The decrease resulted from a reduction of cash equivalents held for investment
due to the NPLI Acquisition and other acquisition activities.  Other income
decreased from $323,846 in 1995 to $4,169 in 1996.  The decrease in other income
was primarily due to the receipt during 1995 of a non-reoccurring settlement of
a lawsuit in which LSI was the plaintiff.  Income from continuing operations,
after provision for income taxes, increased from $674,560 in 1995 to $688,505 in
1996, a 2.1 percent increase.  Income per share of common stock from continuing
operations on a primary basis was $.21 ($.17 per share on a fully diluted basis)
in 1996, compared to net income per share of common stock on a primary basis of
$.20 ($.17 per share on a fully diluted basis) in 1995.

          During the fourth quarter of 1996, the clinical testing and analysis
operation conducted by NPLI was discontinued, which resulted in a loss from
discontinued operation of $500,636 (after giving effect to the associated tax
benefit of $257,904) and a loss on disposal of the clinical business of $773,580
(after giving effect to the associated tax benefit of $489,420), which resulted
in a net loss from continued and discontinued operations of $585,711.  Net loss
from continued and discontinued operations per share of common stock on a
primary basis was $.18 and $.15 per share of common stock on a fully diluted
basis.

                                     -29-
<PAGE>
 
          Pro Forma Effect of Stock-Based Compensation

          The Company has historically used options to retain and compensate its
officers, directors, employees and others.  During 1996 and 1995, the Company
granted 310,000 stock options for the purchase of the Common Stock of LSAI to
certain officers, directors,  employees and others.  In accordance with
Accounting Principles Board Opinion No. 25, the compensation cost of such stock
options is not recognized in the consolidated financial statements of the
Company.  The outstanding stock options granted in 1996 and 1995 had an
estimated fair value at the date of grant of the options of $134,250, utilizing
the methodology prescribed under SFAS No. 123, Accounting for Stock-Based
Compensation.
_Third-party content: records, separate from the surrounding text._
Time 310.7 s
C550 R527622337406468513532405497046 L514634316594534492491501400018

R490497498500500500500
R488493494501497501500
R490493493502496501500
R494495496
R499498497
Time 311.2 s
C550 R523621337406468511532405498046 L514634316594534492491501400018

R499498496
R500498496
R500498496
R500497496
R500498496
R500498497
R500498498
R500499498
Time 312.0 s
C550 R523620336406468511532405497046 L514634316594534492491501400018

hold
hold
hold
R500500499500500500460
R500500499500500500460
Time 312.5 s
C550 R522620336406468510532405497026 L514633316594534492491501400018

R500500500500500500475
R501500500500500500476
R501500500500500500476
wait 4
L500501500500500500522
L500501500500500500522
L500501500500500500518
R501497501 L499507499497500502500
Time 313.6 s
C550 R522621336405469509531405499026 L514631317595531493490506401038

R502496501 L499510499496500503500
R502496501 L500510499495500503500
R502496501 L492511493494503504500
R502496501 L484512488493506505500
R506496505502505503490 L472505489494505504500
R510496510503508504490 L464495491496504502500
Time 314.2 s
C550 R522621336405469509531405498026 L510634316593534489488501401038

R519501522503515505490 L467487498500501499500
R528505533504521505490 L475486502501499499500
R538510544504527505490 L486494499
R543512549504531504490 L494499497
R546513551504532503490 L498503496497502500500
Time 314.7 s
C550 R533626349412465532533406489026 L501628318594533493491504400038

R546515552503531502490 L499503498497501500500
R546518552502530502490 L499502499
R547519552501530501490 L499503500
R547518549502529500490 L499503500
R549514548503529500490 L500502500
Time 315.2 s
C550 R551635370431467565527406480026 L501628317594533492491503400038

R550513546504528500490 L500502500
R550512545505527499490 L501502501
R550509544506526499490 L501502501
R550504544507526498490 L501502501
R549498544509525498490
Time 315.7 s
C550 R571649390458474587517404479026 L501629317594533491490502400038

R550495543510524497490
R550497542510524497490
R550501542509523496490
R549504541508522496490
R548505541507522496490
After giving effect to the estimated fair value of such options,
the Company had a net pro forma loss of $673,516 ($.20 per common share on a
primary basis and $.17 per common share on a fully diluted basis) for the year
ended December 31, 1996, and had a net pro forma income of $614,771 ($.19 per
common share on a primary basis and $.16 per common share on a fully diluted
basis) for the year ended December 31, 1995.
    
          Accounting Standards Issued But Not Yet Adopted     
    
          In March 1997, The Financial Accounting Standards Board ("FASB") 
issued Statement of Financial Accounting Standards ("SFAS") No. 128, "Earnings 
Per Share," which specifies the computation, presentation, and disclosure 
requirements for earnings per share. This statement is effective for financial 
statements of the Company for the year ending December 31, 1997. Management 
believes that adoption of SFAS No. 128 will not have a material effect on the 
Company's financial statements, other than the disclosure related to the 
computation, presentation and disclosure of earnings per share.     
    
          In February 1997, FASB issued SFAS No. 129, "Disclosure of Information
about Capital Structure," which establishes standards for disclosure of capital 
structure. This statement is effective for financial statements of the Company 
for the year ending December 31, 1997. Management believes that adoption of SFAS
No. 129 will not have a material effect on the Company's financial 
statements.     
    
          In June 1997, FASB issued SFAS No. 130, "Reporting Comprehensive 
Income," which requires the reporting of all items of income that are recognized
under accounting standards as components of comprehensive income, consisting of 
both net income and those items that bypass the income statement and are 
reported in the balance within a separate component of stockholders' equity, be 
reported in a financial statement and displayed with the same prominence as 
other financial statements. This statement is effect for financial statements of
the Company for the year ending December 31, 1998. Management of the Company 
believes that adoption of SFAS No. 130 will not have a material effect on the 
Company's financial statements.     
    
          Furthermore, in June 1997, FASB issued SFAS No. 131, "Disclosures 
about Segments of an Enterprises and Related Information," which modifies 
segment reporting requirements and establishes certain criteria for reporting 
disclosures concerning a company's products and services, geographic areas and 
major customers in annual and interim financial statements. This statement is 
effect for financial statements of the Company for the year ending December 31, 
1998. Management of the Company believes that adoption of SFAS No. 131 will not 
have a material effect on the Company's financial statements, other than 
possibly the disclosure related to the Company's services, geographic service, 
area and major customers.     

          Quarterly Results of Operations

          LSI's operations are affected by seasonal trends to which drug testing
laboratories are generally subject.  In LSI's experience, testing volume tends
to be higher in the second calendar quarter and lower in the winter-holiday
season and the beginning of the first calendar quarter primarily due to hiring
patterns which affect pre-employment drug testing.  Because the general and
administrative expenses associated with maintaining and adding to LSI's testing
work force are relatively fixed over the short term, LSI's margins tend to
increase in periods of higher testing volume and decrease in periods of lower
testing volume.  These effects are not always apparent because of the impact and
timing of the startup of new businesses and other factors such as the timing and
amount of price increases or decreases.  Nevertheless, LSI's results of
operations for a particular quarter may not be indicative of the results to be
expected during other quarters.

          Income Taxes
    
          The provisions for accrued income taxes on pretax income were based on
the effective combined federal and state graduated corporate income tax rates of
approximately 40 percent for the six months ended June 30, 1997, 43 percent
for 1996, and 41 percent for 1995.  Income tax expenses during the six months
ended June 30, 1997 and for the years ended December 31, 1996 and 1995 were
$449,243, $527,171, and $474,405,  respectively.     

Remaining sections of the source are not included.